EricLBuehler / candle-vllm

Efficent platform for inference and serving local LLMs including an OpenAI compatible API server.

Geek Repo:Geek Repo

Github PK Tool:Github PK Tool

--repeat-last-n option not mentioned in the usage help

ivanbaldo opened this issue · comments

The mandatory --repeat-last-n option isn't documented on the CLI usage message, like for example running without parameters or using the --help option.

Can you paste your CLI usage message? This is likely caused because the ModelSelected command is separate from the outer args, as such cargo run -- --port 2000 llama7b --help should help.

root@4be76ca848a1:/candle-vllm# /root/.cargo/bin/candle-vllm
Usage: candle-vllm [OPTIONS] --port <PORT> <COMMAND>

Commands:
  llama7b   Select the llama7b model
  llama13b  Select the llama13b model
  llama70b  Select the llama70b model
  help      Print this message or the help of the given subcommand(s)

Options:
      --hf-token <HF_TOKEN>            Huggingface token environment variable (optional). If not specified, load using hf_token_path
      --hf-token-path <HF_TOKEN_PATH>  Huggingface token file (optional). If neither `hf_token` or `hf_token_path` are specified this is used with the value of `~/.cache/huggingface/token`
      --port <PORT>                    Port to serve on (localhost:port)
      --verbose                        Set verbose mode (print all requests)
      --max-num-seqs <MAX_NUM_SEQS>    Maximum number of sequences to allow [default: 256]
      --block-size <BLOCK_SIZE>        Size of a block [default: 16]
  -h, --help                           Print help
  -V, --version                        Print version
root@4be76ca848a1:/candle-vllm#
root@4be76ca848a1:/candle-vllm# /root/.cargo/bin/candle-vllm llama7b
error: the following required arguments were not provided:
  --repeat-last-n <REPEAT_LAST_N>

Usage: candle-vllm --port <PORT> llama7b --repeat-last-n <REPEAT_LAST_N>

For more information, try '--help'.
root@4be76ca848a1:/candle-vllm#

Now I understand: the options change depending on the model selected.

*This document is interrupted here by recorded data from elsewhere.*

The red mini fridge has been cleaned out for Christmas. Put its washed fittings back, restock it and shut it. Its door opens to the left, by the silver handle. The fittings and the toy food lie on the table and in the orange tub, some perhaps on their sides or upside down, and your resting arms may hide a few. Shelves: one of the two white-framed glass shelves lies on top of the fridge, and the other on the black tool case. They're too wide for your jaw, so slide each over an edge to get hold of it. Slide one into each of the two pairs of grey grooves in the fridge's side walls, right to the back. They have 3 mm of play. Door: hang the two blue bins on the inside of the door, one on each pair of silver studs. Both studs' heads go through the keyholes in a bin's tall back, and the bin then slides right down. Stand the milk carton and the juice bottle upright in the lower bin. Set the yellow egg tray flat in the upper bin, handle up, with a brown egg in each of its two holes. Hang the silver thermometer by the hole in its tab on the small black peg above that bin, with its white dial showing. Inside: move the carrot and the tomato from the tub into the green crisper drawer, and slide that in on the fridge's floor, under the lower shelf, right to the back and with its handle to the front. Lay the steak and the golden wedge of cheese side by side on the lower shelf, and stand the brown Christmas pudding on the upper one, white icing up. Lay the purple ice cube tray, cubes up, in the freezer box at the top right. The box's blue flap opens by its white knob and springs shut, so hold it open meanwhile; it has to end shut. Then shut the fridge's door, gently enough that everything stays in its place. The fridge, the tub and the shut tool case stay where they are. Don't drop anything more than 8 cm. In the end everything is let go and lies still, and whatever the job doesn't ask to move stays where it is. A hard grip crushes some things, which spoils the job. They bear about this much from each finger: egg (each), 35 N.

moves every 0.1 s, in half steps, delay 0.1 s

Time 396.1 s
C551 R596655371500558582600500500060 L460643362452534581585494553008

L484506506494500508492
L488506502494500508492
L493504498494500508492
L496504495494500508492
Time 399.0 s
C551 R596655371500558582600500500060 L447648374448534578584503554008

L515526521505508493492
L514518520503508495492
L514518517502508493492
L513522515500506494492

But then maybe the main Usage help could guide the user that he should also consult the model specific options with candle-vllm <modelName> --help too.

And the llama7b usage help could maybe explain what the --repeat-last-n option means.

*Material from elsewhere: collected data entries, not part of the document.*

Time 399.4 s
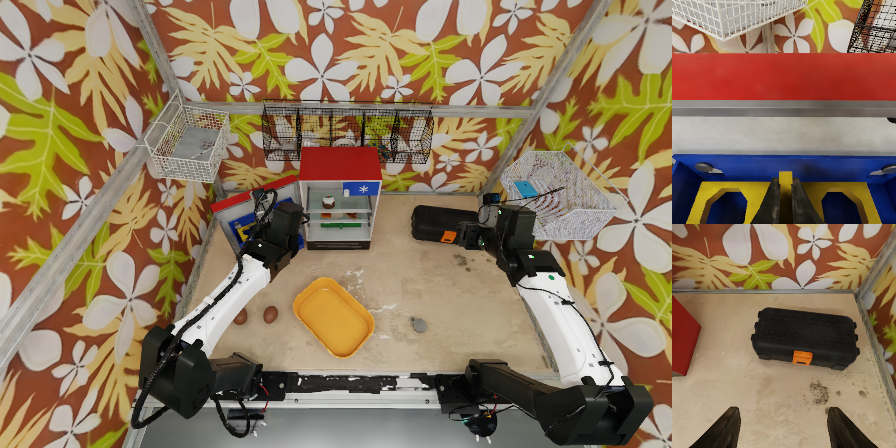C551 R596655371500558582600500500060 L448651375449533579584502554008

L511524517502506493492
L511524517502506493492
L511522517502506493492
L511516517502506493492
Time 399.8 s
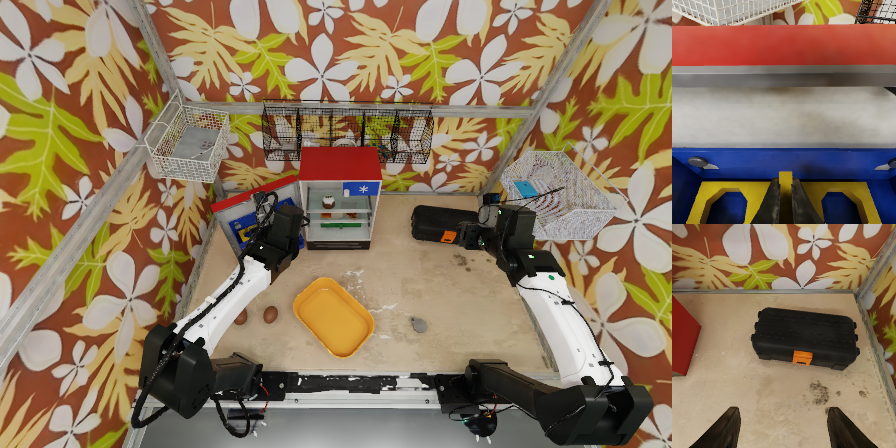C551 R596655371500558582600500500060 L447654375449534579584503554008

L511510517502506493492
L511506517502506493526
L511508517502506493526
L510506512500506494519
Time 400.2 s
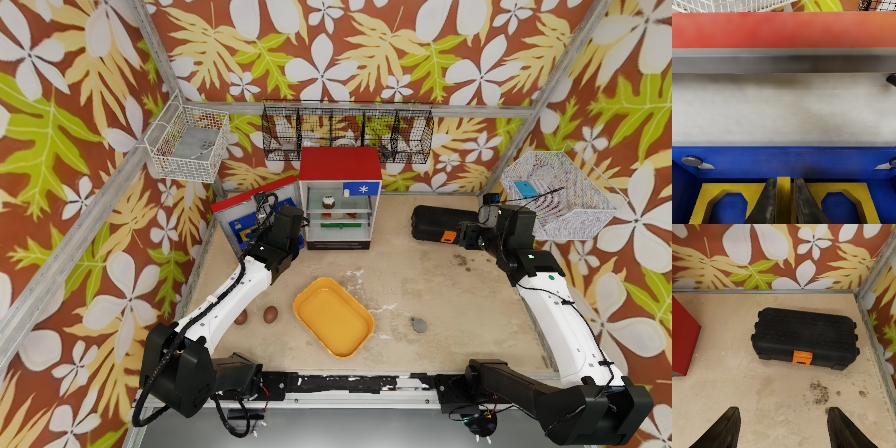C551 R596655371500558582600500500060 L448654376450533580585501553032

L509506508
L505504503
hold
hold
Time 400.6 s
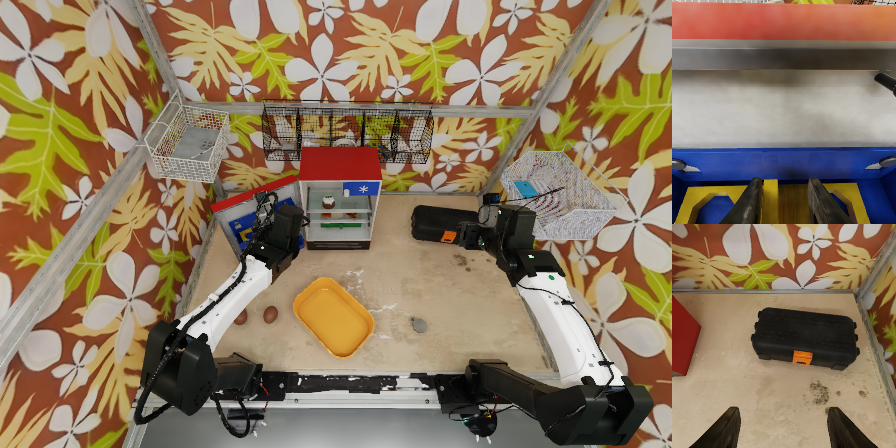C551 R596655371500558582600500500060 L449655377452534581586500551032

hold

(btw I am just reporting this just in case, it may very well be low priority for the project at this time)

I just pushed a commit that adds:

  • Information to the README to point the user towards model-specific information
  • Explanation of -repeat-last-n

Is this sufficient to close the issue?

Yeah of course!!! Thanks!!!
P.s.: isn't there a mostly suitable default value for that option? like for example 64?

Yes, there should be and I will likely add it later.